Daugherty kicked off product development with Fine Healing Goods’ tinctures, which it calls Wellness Drops. The brand sells Lemon Wellness Drops and Original Wellness Drops with 600 and 1,000 milligrams of full-spectrum CBD. Recognizing that the regulatory landscape around ingestible products remains hazy, Daugherty decided to add topical products to Fine Healing Goods’ assortment. Its topical range has Hypoallergenic Body Cream, Nourishing Body Cream, Restorative Himalayan Bath Soak and Soothing Body Exfoliant. Fine Healing Goods’ prices run from $35 to $115.

“I have two babies at the same time, but babies come when they are ready. We’ve been trying for 12 years, and it happened when it happened. They are both intertwined. She was the reason this company came about.”

The creams contain 100 milligrams of CBD per ounce, a high dosage relative to beauty products from leading CBD brands. “We wanted something strong to feel the relief. With topicals, it’s more about pain relief than mental relief,” says Daugherty, noting that her husband Deaglan was originally introduced to CBD to address his arthritis. “When I go to shows, the products speak for themselves. I have people who say, ‘How much can this really work?’ They put it on their backs, and come back 30 minutes later and say, ‘How can I buy this magical elixir?’”

To start, Daugherty’s distribution plan was to pursue shops by herself and be very careful that the shops were as intentional as she was about Fine Healing Goods. She’s still selective about retail partners, but realized she needed outside assistance once big chains reached out to the brand. Daugherty hired the Mia Simone Beauty Group to steward Fine Healing Goods’ distribution push. The brand is in talks with a distributor in the United Kingdom to expand beyond the United States.

Fine Healing Goods
Fine Healing Goods is on course to cross $1 million in sales during its first year on the market.
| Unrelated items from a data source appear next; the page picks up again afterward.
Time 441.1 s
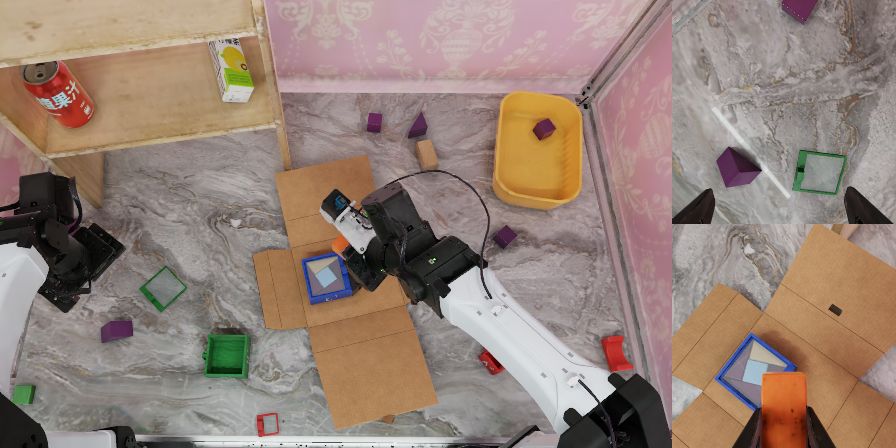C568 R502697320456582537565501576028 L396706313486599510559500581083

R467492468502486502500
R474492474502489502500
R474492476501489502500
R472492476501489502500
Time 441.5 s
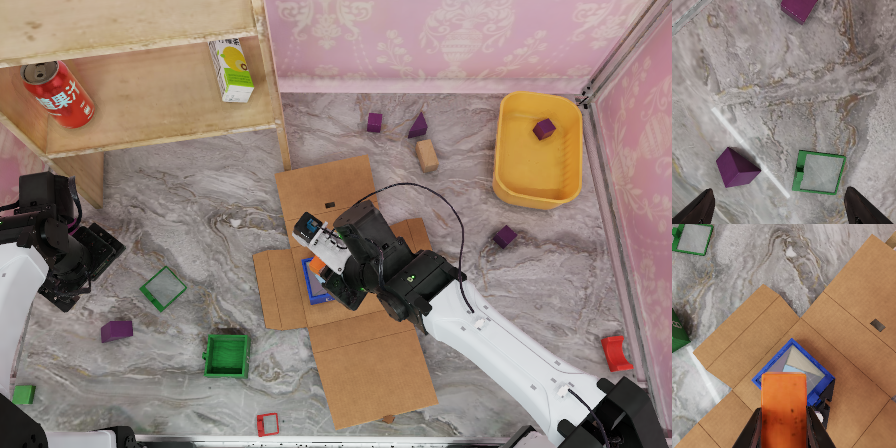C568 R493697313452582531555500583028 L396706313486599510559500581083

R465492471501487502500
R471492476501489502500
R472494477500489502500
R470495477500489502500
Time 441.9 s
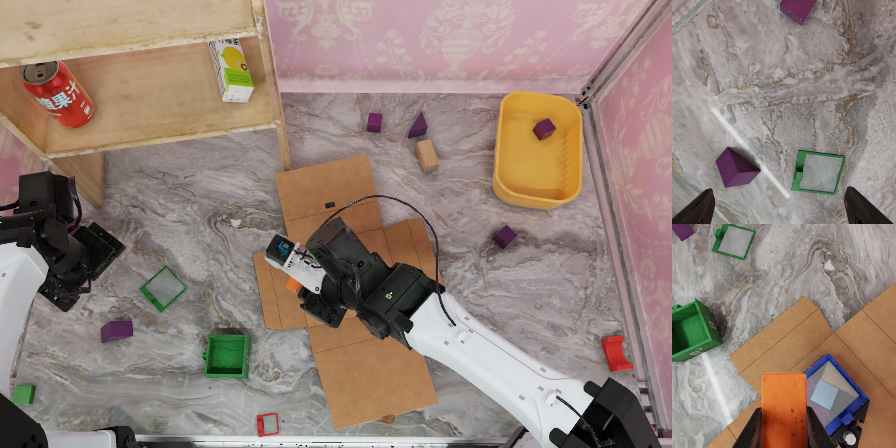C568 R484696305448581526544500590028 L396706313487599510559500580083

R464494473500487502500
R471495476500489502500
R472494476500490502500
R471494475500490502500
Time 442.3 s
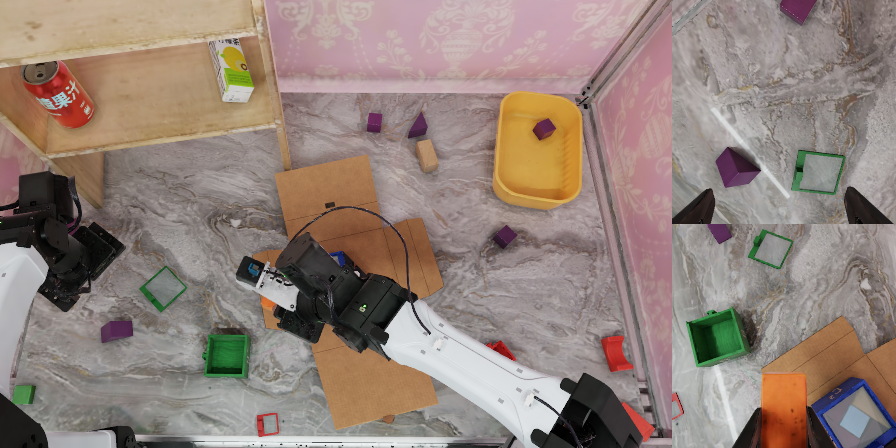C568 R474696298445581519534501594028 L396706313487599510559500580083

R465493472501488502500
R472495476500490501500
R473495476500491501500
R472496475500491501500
“Anthropologie is our first large retailer, and we are really proud of that. That was my goal to, within a year, work with Anthropologie, and here we are in their stores five months after launching. I was giddy when I got the PO,” says Daugherty. Now, she has new goals. Daugherty is out to make Fine Healing Goods a household name. Even though the CBD market is crowded, she’s confident it stands out. Speaking of the market, Daugherty says, “I truly believe that the cream will rise to the top over the next 24 months, and I think that’s already happening.”
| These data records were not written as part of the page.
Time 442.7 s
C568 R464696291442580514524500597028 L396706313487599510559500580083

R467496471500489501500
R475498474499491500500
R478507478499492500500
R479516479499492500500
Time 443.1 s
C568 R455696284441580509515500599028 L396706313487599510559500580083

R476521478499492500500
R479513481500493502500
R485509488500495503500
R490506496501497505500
Setting aside its market potential, Fine Healing Goods has been a personal triumph. While its genesis was at moment of anguish during a long infertility battle, Daugherty has survived that anguish to become adoptive mother to baby Charlotte Jane this month. “I have two babies at the same time, but babies come when they are ready. We’ve been trying for 12 years, and it happened when it happened,” she says. “They are both intertwined. She was the reason this company came about.”